7.2 ADDITIONAL CONDITIONS TO THE OBLIGATIONS OF SELLER.
<PAGE>
The obligation of the Seller to consummate the transactions contemplated hereby
shall be subject at the option of the Seller, to the fulfillment at or prior to
the Closing Date of the following condition:
(a) the representations and warranties of the Buyer contained in Article 4
herein shall be accurate as of the Closing Date as if such
representations and warranties had been made at and as of that time,
and all the terms, covenants and conditions of this Agreement to be
complied with and performed by the Buyer on or before the Closing Date
shall have been duly complied with and performed in all Materials
respects.
7.3 ADDITIONAL CONDITIONS TO THE OBLIGATIONS OF BUYER.

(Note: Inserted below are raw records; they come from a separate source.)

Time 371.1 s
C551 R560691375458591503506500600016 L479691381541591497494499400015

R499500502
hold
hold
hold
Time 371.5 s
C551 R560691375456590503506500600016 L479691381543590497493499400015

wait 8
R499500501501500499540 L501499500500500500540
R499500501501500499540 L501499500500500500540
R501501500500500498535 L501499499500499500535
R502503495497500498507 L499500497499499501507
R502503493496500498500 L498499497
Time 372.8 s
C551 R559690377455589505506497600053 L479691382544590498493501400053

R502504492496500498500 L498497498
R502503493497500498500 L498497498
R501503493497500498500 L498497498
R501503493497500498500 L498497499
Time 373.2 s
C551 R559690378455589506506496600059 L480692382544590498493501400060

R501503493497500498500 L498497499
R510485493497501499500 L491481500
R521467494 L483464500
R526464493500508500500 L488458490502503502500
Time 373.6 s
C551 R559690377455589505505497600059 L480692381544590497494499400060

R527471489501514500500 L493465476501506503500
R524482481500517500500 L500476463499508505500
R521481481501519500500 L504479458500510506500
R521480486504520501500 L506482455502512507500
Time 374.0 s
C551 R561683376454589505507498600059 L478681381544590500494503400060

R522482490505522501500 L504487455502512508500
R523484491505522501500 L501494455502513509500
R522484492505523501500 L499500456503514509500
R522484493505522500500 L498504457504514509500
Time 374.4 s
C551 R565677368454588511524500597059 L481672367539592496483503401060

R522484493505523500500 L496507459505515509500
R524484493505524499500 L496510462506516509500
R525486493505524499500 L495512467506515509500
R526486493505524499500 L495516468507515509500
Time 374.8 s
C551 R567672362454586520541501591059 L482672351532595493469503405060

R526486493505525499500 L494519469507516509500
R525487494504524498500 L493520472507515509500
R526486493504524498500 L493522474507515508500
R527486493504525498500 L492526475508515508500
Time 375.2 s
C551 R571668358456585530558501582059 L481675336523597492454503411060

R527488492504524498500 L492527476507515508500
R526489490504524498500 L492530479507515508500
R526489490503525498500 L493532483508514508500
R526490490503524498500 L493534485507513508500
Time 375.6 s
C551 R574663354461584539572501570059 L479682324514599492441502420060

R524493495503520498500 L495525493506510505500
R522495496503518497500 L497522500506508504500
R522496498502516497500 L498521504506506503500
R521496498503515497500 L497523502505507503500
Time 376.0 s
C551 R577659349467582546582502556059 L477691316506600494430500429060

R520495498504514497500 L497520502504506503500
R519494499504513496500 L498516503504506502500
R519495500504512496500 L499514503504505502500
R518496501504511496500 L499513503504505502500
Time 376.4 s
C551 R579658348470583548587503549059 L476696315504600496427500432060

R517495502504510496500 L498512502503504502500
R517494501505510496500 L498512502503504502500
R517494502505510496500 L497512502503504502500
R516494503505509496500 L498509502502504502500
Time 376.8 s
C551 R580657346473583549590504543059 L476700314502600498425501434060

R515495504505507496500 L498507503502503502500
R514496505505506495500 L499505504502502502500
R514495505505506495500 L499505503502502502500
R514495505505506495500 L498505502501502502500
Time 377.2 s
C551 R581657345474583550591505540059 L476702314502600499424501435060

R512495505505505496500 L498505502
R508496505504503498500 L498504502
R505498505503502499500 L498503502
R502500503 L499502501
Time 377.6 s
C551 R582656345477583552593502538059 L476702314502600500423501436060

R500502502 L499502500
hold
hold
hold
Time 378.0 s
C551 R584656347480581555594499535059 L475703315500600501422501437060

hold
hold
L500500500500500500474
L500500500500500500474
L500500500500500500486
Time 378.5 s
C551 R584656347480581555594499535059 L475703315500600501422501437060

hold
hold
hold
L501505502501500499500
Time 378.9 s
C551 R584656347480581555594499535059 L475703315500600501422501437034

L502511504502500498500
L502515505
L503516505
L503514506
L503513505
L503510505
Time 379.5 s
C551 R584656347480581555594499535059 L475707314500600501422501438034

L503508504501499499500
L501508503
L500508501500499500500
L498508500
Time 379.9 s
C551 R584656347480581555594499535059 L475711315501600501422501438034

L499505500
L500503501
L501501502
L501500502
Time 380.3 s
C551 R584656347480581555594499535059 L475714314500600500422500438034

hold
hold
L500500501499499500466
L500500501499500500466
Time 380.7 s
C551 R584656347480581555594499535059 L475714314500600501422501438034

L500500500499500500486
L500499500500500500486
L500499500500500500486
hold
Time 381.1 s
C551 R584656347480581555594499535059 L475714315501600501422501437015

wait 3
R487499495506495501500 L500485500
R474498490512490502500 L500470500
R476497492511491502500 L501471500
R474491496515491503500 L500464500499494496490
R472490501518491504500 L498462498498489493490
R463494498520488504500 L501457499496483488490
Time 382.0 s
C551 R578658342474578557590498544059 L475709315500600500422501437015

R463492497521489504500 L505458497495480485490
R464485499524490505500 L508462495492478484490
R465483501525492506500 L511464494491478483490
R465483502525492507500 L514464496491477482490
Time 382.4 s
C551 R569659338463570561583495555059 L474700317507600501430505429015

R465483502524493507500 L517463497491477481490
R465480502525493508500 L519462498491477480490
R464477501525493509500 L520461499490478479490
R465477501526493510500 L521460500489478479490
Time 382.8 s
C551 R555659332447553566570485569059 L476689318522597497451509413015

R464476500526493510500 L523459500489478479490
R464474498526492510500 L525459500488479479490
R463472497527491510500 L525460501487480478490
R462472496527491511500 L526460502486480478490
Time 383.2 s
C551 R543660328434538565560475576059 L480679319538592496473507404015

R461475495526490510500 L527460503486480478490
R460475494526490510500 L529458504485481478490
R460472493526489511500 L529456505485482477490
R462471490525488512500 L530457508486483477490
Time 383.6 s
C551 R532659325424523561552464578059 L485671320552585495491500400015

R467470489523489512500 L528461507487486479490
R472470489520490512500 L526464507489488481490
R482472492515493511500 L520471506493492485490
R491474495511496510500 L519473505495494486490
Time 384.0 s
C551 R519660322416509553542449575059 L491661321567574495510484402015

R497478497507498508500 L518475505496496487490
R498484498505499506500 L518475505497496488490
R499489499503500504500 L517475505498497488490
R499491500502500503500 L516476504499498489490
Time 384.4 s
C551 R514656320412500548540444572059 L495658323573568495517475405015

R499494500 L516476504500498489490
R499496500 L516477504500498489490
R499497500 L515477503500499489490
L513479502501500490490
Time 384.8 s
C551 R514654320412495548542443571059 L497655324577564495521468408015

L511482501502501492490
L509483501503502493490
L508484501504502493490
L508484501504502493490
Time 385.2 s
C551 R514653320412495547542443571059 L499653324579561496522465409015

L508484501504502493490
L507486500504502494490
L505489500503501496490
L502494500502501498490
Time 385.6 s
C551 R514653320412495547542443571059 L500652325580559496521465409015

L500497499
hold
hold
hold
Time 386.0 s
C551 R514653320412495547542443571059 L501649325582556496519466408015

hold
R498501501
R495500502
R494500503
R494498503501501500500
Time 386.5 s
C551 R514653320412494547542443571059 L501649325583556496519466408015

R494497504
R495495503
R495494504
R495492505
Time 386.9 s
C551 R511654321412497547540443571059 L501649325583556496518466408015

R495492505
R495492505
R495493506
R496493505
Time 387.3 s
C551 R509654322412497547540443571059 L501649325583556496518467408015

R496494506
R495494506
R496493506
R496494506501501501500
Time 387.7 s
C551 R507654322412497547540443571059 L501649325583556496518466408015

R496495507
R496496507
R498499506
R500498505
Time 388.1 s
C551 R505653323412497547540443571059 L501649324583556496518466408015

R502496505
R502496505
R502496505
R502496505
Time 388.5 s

The obligation of the Buyer to consummate the transactions contemplated hereby
shall be subject at the option of the Buyer, to the fulfillment at or prior to
the Closing Date of the following conditions:
(a) the representations and warranties of the Seller contained in Article 3
shall be accurate as of the Closing Date as if such representations and
warranties had been made at and as of that time, and all the terms,
covenants and conditions of this Agreement to be complied with and
performed by the Seller on or before the Closing Date shall have been
duly complied with and performed in all Material respects; and
(b) since December 31, 1997, there shall have been no Material Adverse
Change in the Company.
ARTICLE 8: CLOSING
8.1 ACTIONS TAKEN AT CLOSING BY SELLER.
At the Closing, Seller shall deliver to Buyer, the delivery of which shall
constitute a condition precedent to Buyer's obligations to close hereunder, the
following:
(a) Stock certificates representing all of the Stock duly endorsed in
blank, or accompanied by stock powers duly endorsed in blank;
(b) A closing certificate dated as of the Closing Date and certifying as
to:
(1) the truth and accuracy in all Material respects of the
representations and warranties made by Seller as of that date;
<PAGE>
(2) the fulfillment of the conditions to exist or to be complied
with or performed by Seller as conditions to the obligations
of Buyer; and
(3) the fact that no litigation, proceeding, investigation or
inquiry is pending or threatened that might result in action
to enjoin or prevent the consummation of the transactions
contemplated by this Agreement or involving any of the
Company's assets, properties, business or operations that
might result in any Material adverse change in its respective
assets, properties, business, financial condition, operations
or prospects.
(c) For the Company, a copy of the Articles of Incorporation, together with
all amendments thereto.
(d) Copies of all policies of insurance to which the Company is a party or
under which the Company, or any officer or director of the Company, is
or has been covered at any time within the five years preceding the
Closing Date;
(e) Copies of any contract or arrangement, other than a policy of
insurance, for the transfer of sharing of any risk by the Company;
(f) Originals or copies of all historical books and records of the company
dating back at least to the date of the last final exam report of the
Company issued by the state department of insurance then responsible
for such examination.
8.2. ACTIONS TAKEN AT CLOSING BY BUYER.
At the Closing, Buyer shall deliver to Seller, delivery of which shall
constitute a condition precedent to Seller's obligations to close hereunder, the
following:
(a) The payment of $25,000,000 as described in Section 2.2;
(b) A closing certificate dated as of the Closing Date and certifying as
to:
(1) the truth and accuracy in all Material respects of the
representations and warranties made by Buyer as of that date;
(2) the fulfillment of the conditions to exist or to be complied
with or performed by Buyer as conditions to the obligations of
Seller; and
(3) the fact that no litigation, proceeding, investigation or
inquiry is pending or threatened that might result in action
to enjoin or prevent the consummation of the transactions
contemplated by this Agreement or involving any of the
Company's assets, properties, business or operations that
might result in any Material adverse
<PAGE>
change in its respective assets, properties, business,
financial condition, operations or prospects.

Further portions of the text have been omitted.